Standing Long Jump (SLJ) Test
For the SLJ, players stood behind a starting line with feet shoulder width and placed together. They
pushed off vigorously and jumped forward for maximal distance. The distance was measured from the take-
off line to the point where the back of the heel nearest to the take-off line landed on the ground. The best (in
cm) out of 2 trials was used for subsequent statistical analysis (Castro-Piñero et al., 2010). The ICC of the
jump distance for this test was 0.78.
Repeated-Sprint Ability (RSA) Shuttle Test
To measure RSA, we used a test consisting of ten 21-m shuttle sprints (i.e., 5 m + 11 m + 5 m), which
was designed to measure both repeated sprint and COD abilities. The test was conducted in accordance with
a previous study (Fernandez-Fernandez et al., 2012). Players stood with their racket in a frontal position in
the middle of the baseline focusing the net. Upon an acoustic signal, players turned sideway and ran to the
prescribed backhand (left) or the forehand (right) corner. Players were instructed to run forward in a straight
line and turn around (180º) as their feet touched the line of the turning point and their racket a cone on the
line. After having touched the first cone with the racket, athletes returned to the opposite side of the court by
running forward. There they touched the second cone with the racket, turned around and ran to the starting
position. After 15 s of passive recovery, players started again. Each shuttle sprint time was measured using a
photocell system (Time It; Eleiko Sport, Halmstad, Sweden). The mean time and the percent decrement score
during the RSA test were calculated. Each player completed a preliminary single shuttle sprint test, which
was used as a criterion score for the subsequent shuttle sprint test. After the first preliminary single shuttle
sprint, players rested for 5 min before the start of the RSA test. If performance during the first RSA trial was
worse than the criterion score (i.e., 2.5% longer time to complete the test), the test was immediately
terminated and athletes were asked to repeat the RSA test at maximum effort after a 5-min rest period
(Fernandez-Fernandez et al., 2012; Spencer et al., 2005). ICC values for best RSA time (RSAbest), mean RSA
time (RSAmean), and percentage of decrement (%Dec) were 0.81, 0.73 and 0.49, respectively.
Design and procedures
The 20 tennis players involved in the study were matched and allocated into a RST and a
conventional group (CG) and were tested before and after a 6-week specific conditioning program. The
intervention took place at the beginning of the summer competition season (April to May). Single and
double tennis matches were played every weekend during the experimental period. After appropriate
familiarization (i.e., completion of a full testing session 1 week before pretests), the physical fitness tests were
completed 1 week before and after the training period. During the intervention period, both groups, RST and
CG, performed 2 training sessions per week in addition to their regular training regimes for 6 consecutive
weeks. Sessions were separated by 48 h to allow sufficient recovery time. RST and CG sprint training was
conducted at the beginning of the training session after a short standardized 8 to 10-min dynamic warm-up
and prior to the tennis-specific session.
To reduce the interference of uncontrolled variables, all participants were instructed to maintain
their habitual lifestyle and normal dietary intake before and during the study. Players were told not to
exercise on the day before a test and to consume their last (caffeine-free) meal at least 2 hours before the
scheduled test time. Physical fitness tests were conducted at the same time of day during pre- and post-tests.
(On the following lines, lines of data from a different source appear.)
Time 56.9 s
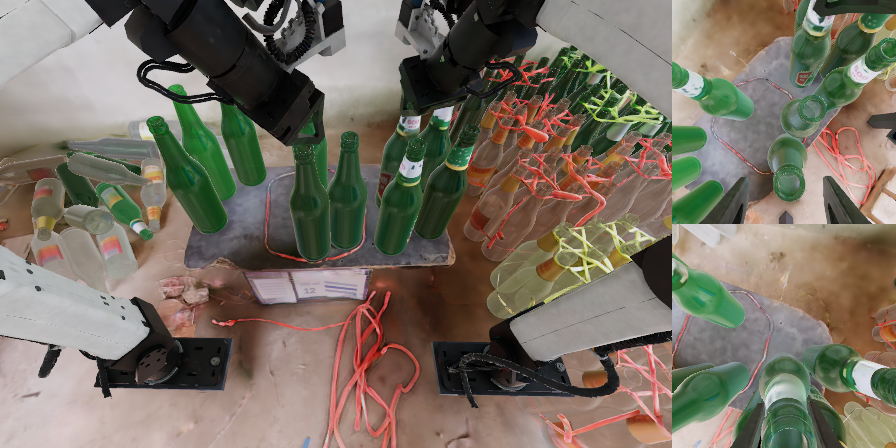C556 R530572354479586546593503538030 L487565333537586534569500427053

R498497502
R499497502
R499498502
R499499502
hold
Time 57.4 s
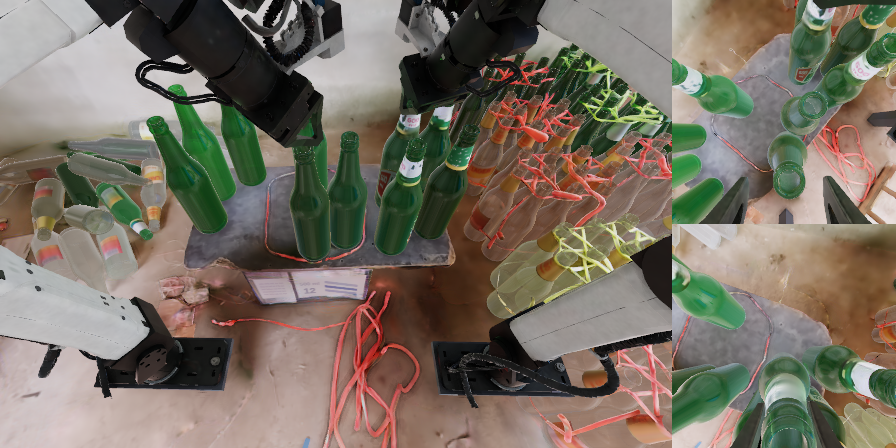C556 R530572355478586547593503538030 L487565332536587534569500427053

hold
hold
Participants had to complete at least 85% of the training sessions and all tests were included in the final data
analyses.
Specifically, the training program consisted of a combination of acceleration and deceleration
movements at short distances (3-4 m) and speed/agility drills (8-10 s) without any additional load/resistance
(CG) or using weighted vests (WVs) (Kettler, Germany) and elastics cords (ECs) (SKLZ, Durham, USA)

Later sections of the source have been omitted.